RAL Tier1 weekly operations castor 09/11/2009
From GridPP Wiki
Revision as of 08:43, 11 November 2009 by Matt viljoen (Talk | contribs)
Contents
Summary of Previous Week
- Setting up repack (Chris)
- Testing B&W Lists (Chris)
- DB fix to allow checksumming to work on 2.1.7 (Shaun)
- Getting new MICE space token to work (Shaun)
- Assisting ASGC (Shaun)
- CastorMon monitoring graphs for Gen instance (Brian)
- Improved draining process (Brian)
- Quattor now working with 2 preprod central servers (Richard)
- Repartitioned bulk database logger (Cheney)
- Vulcan backup (Cheney)
- Mayo tape stats (Cheney)
- Nagios tests (Cheney)
- Overland array support (Cheney)
- Debugging and fixing tape problems - made a number of tapes read-only (Tim)
- Continuing to investigate EMC problems (Tim)
- Depmon duties (Matthew)
- Deploying 2 new disk servers to atlasSimStrip (Matthew)
- Disaster Management of recent data-loss (Matthew)
- Lessons from recent data-loss (Matthew)
Developments for this week
- Configuring repack server (Chris)
- Installing T10KB drives (Tim)
- Improving resilience on central servers (Chris, Shaun)
- Working on puppet manifest for polymorphic central servers (Chris)
- Building Quattor templates for preprod (Richard)
- Deploying new disk servers (Matthew, Shaun)
Operations Issues
- Tape performance problems - due to 'junk' being written at end of tapes. 141 tapes made read-only.

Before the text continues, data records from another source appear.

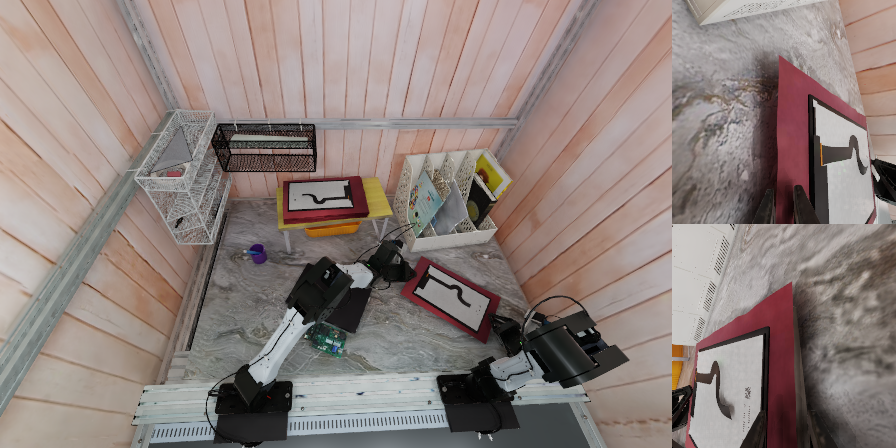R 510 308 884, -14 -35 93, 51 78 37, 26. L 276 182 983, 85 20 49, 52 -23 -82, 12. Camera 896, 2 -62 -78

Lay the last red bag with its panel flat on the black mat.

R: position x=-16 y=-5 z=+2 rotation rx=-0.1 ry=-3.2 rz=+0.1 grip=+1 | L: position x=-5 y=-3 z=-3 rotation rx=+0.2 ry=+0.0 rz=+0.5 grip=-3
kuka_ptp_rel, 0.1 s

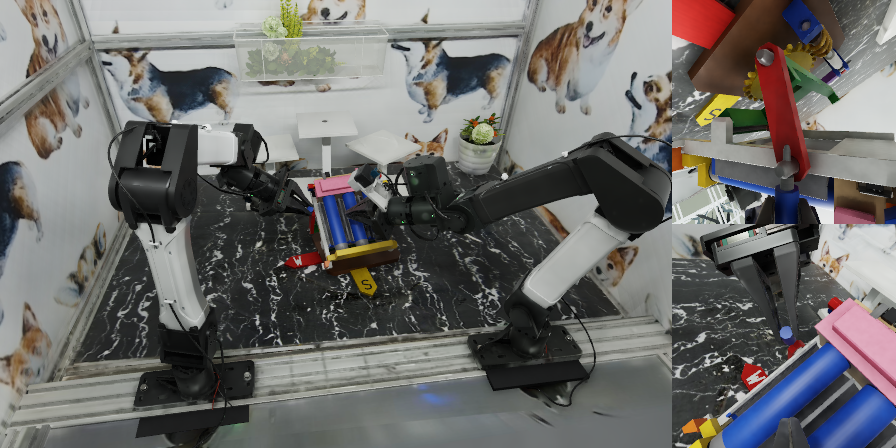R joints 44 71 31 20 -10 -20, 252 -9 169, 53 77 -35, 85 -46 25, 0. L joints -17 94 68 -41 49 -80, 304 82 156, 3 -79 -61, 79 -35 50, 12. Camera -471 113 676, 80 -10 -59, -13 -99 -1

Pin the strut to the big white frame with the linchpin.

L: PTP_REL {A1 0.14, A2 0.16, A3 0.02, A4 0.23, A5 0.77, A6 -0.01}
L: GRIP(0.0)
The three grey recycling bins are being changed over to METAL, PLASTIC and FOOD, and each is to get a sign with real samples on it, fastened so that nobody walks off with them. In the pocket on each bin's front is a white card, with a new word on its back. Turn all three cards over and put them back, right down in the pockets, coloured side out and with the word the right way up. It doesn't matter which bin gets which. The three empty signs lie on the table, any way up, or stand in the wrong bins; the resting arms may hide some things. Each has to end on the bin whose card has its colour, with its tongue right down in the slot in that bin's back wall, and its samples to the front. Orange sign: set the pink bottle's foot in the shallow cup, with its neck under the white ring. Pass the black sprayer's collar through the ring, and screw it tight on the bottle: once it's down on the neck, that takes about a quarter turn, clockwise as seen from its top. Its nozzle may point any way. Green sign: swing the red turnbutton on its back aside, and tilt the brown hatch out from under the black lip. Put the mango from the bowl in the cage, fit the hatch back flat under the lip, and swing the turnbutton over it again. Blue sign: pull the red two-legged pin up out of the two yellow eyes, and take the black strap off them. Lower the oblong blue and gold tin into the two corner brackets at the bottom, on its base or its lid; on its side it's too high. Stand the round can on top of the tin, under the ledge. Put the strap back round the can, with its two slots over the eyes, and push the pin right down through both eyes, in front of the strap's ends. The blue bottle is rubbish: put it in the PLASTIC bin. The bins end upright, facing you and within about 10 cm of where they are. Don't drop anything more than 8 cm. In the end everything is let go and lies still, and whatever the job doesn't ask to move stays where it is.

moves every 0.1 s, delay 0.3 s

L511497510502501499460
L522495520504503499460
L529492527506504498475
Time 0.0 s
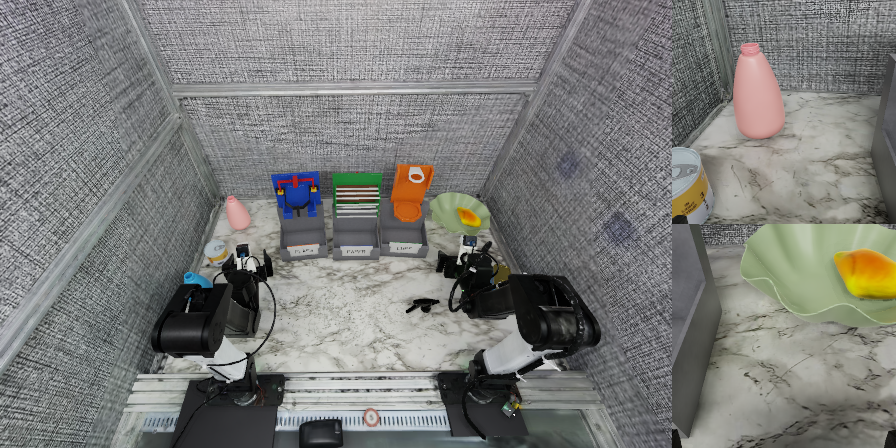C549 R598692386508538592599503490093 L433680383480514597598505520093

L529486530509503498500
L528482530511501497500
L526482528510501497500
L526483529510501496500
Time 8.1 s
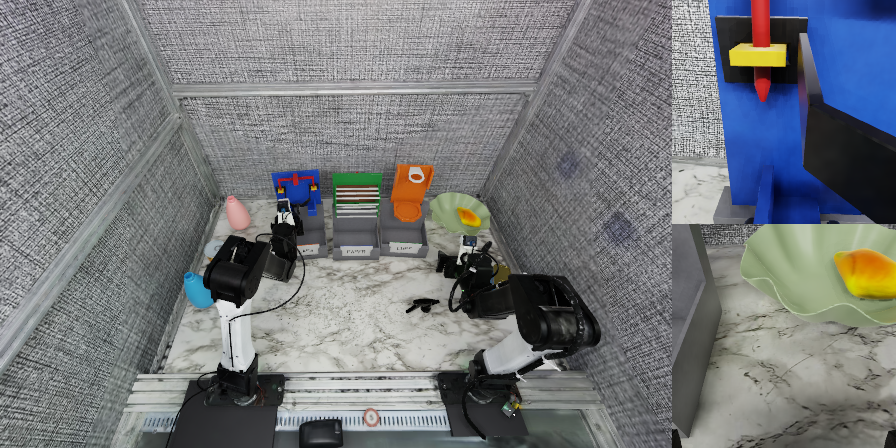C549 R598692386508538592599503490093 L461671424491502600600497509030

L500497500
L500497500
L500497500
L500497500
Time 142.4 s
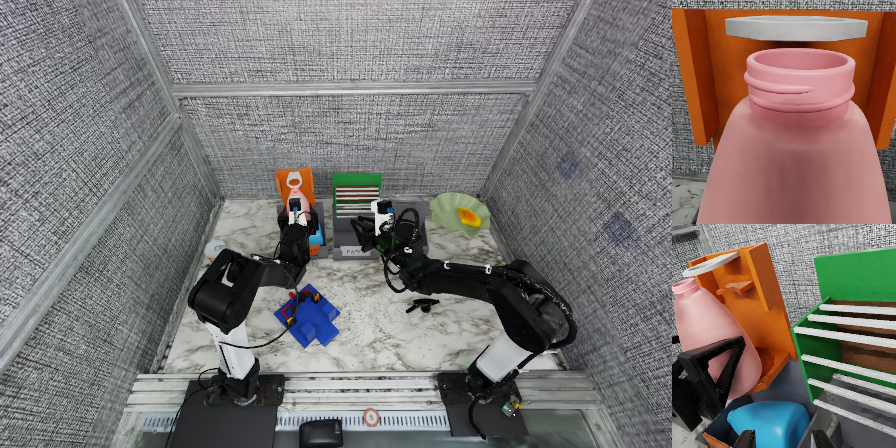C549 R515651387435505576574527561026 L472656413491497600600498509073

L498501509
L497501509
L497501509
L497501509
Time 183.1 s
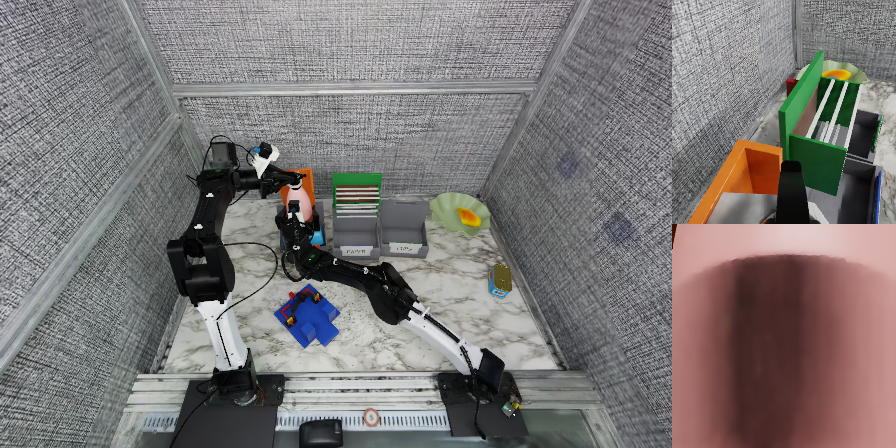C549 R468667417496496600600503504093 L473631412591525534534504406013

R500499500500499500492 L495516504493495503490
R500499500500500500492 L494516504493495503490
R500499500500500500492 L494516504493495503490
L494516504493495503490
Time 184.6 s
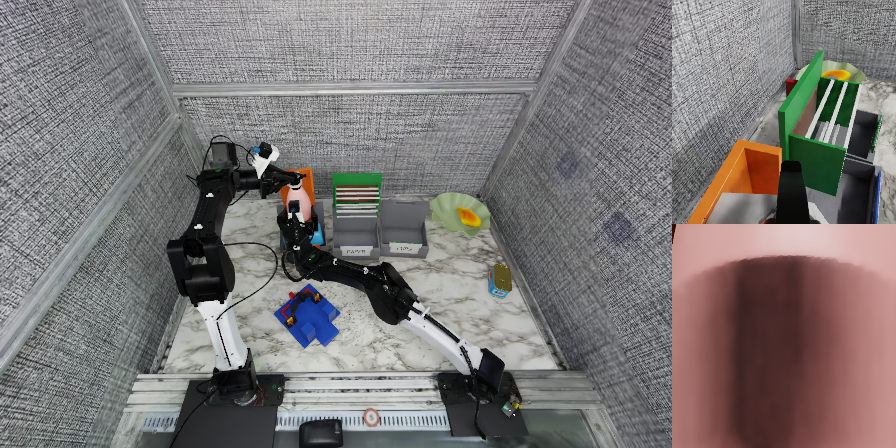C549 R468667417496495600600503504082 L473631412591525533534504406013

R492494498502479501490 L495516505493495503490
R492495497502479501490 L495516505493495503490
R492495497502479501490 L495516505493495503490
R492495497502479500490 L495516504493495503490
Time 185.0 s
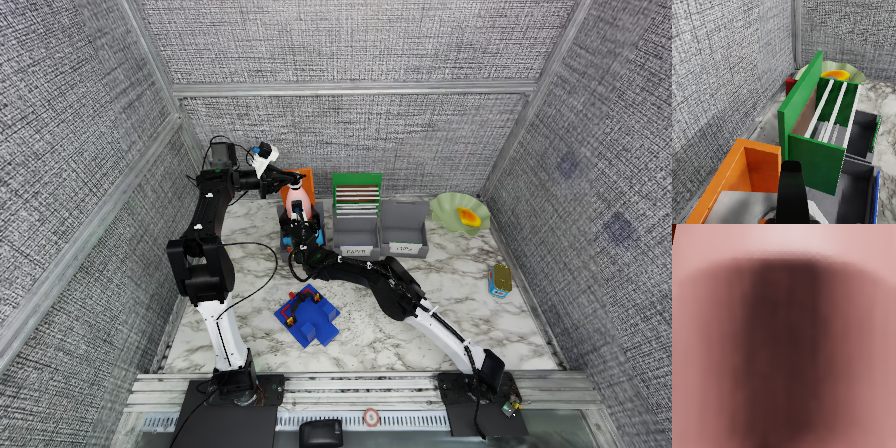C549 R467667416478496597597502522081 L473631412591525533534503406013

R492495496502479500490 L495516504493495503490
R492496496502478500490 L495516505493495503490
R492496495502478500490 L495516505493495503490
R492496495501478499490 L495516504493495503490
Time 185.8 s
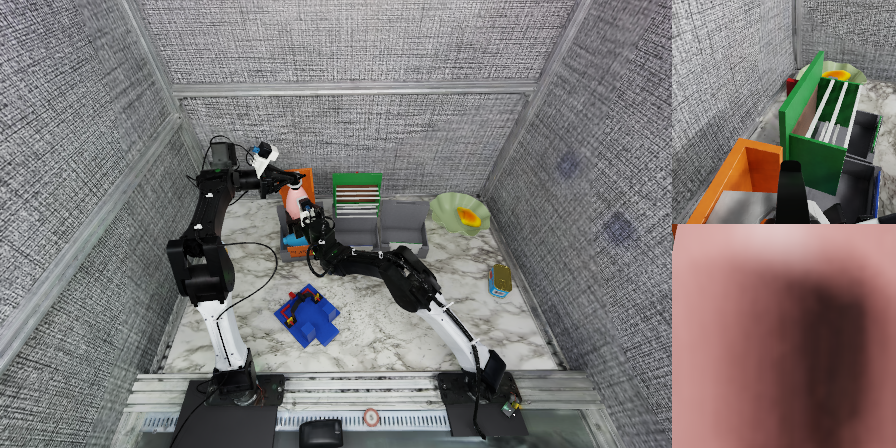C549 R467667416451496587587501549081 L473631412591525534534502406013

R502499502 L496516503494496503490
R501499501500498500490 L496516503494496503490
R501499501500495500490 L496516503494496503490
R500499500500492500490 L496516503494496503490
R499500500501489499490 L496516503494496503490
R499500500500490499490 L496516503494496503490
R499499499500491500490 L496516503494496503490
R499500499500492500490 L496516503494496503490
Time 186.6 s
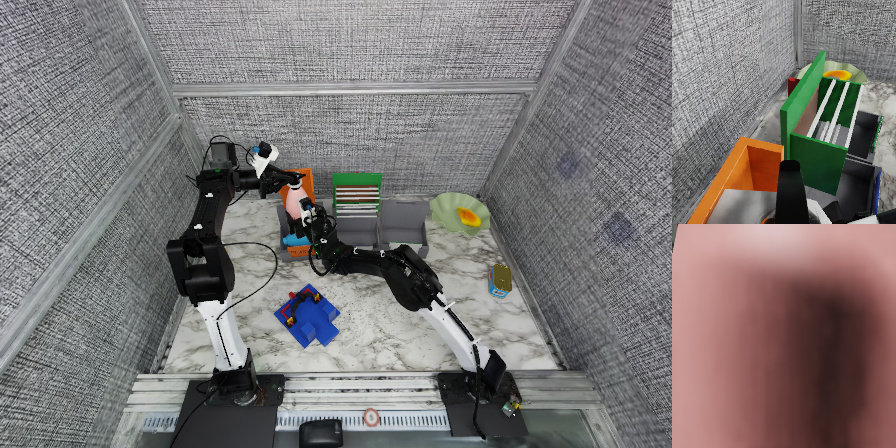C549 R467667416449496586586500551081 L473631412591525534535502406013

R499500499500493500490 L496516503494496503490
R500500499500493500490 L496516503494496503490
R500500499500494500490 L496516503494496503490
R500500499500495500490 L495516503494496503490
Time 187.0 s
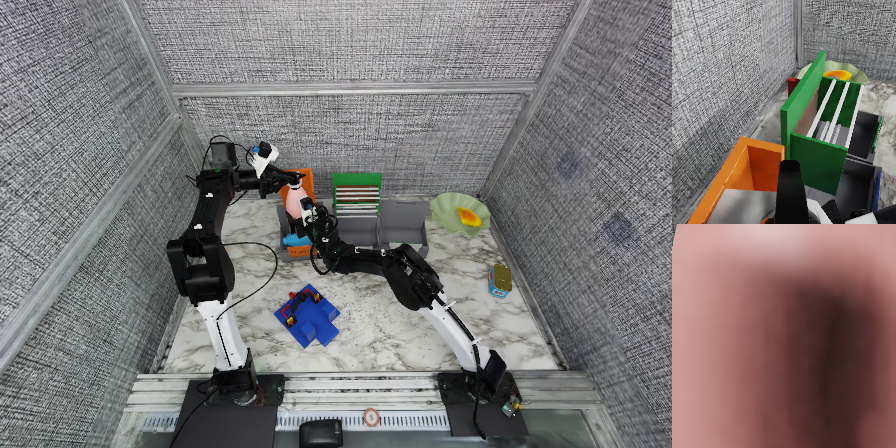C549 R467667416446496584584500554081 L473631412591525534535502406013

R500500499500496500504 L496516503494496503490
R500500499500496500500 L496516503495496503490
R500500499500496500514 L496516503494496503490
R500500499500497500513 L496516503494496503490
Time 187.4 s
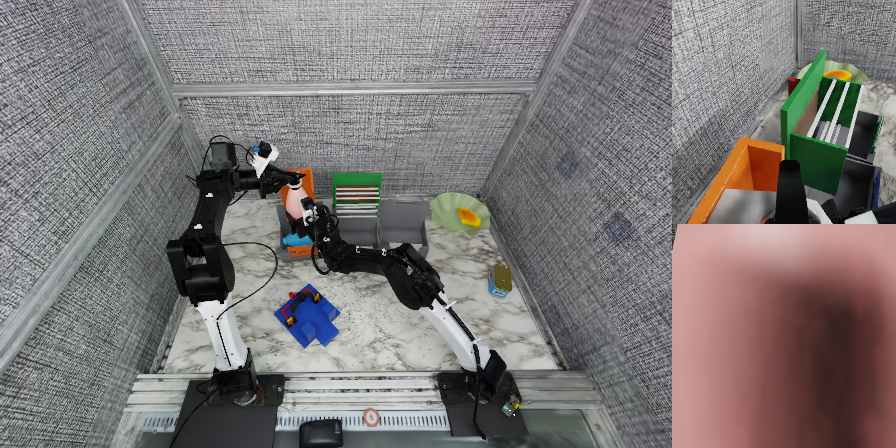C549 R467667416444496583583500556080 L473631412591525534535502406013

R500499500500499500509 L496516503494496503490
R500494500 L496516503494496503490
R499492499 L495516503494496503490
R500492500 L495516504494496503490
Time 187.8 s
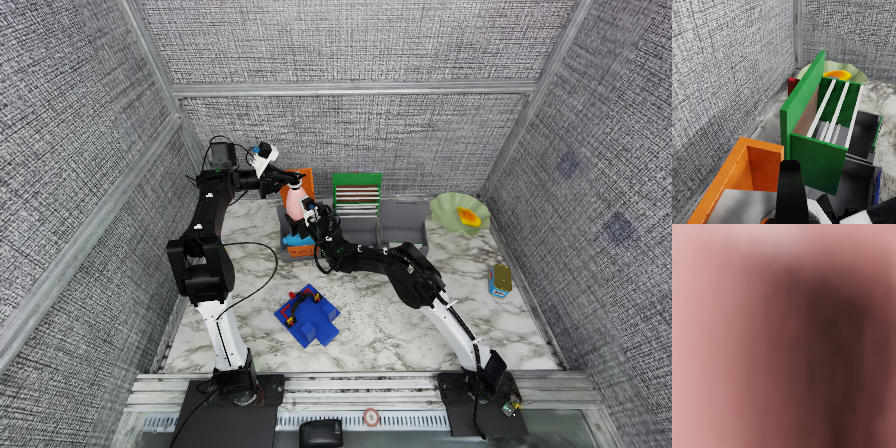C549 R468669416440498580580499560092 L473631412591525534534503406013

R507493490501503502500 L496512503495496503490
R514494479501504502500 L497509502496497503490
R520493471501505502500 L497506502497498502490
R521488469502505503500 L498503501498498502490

- CMS migration problems - migration periodically stops for unknown reasons
Blocking issues
none
Planned, Scheduled and Cancelled Down Times
Entries in/planned to go to GOCDB
Description | Start | End | Type | Affected VO(s) |
---|---|---|---|---|
Application of Quarterly ORACLE patches | 10/11/09 0900 | 10/11/09 1700 | At Risk | All instances |
Advanced Planning
- Black and White lists will be tested and introduced on ATLAS
- Install/enable gridftp-internal on Gen (This year)
Staffing
- Castor on Call person: Matthew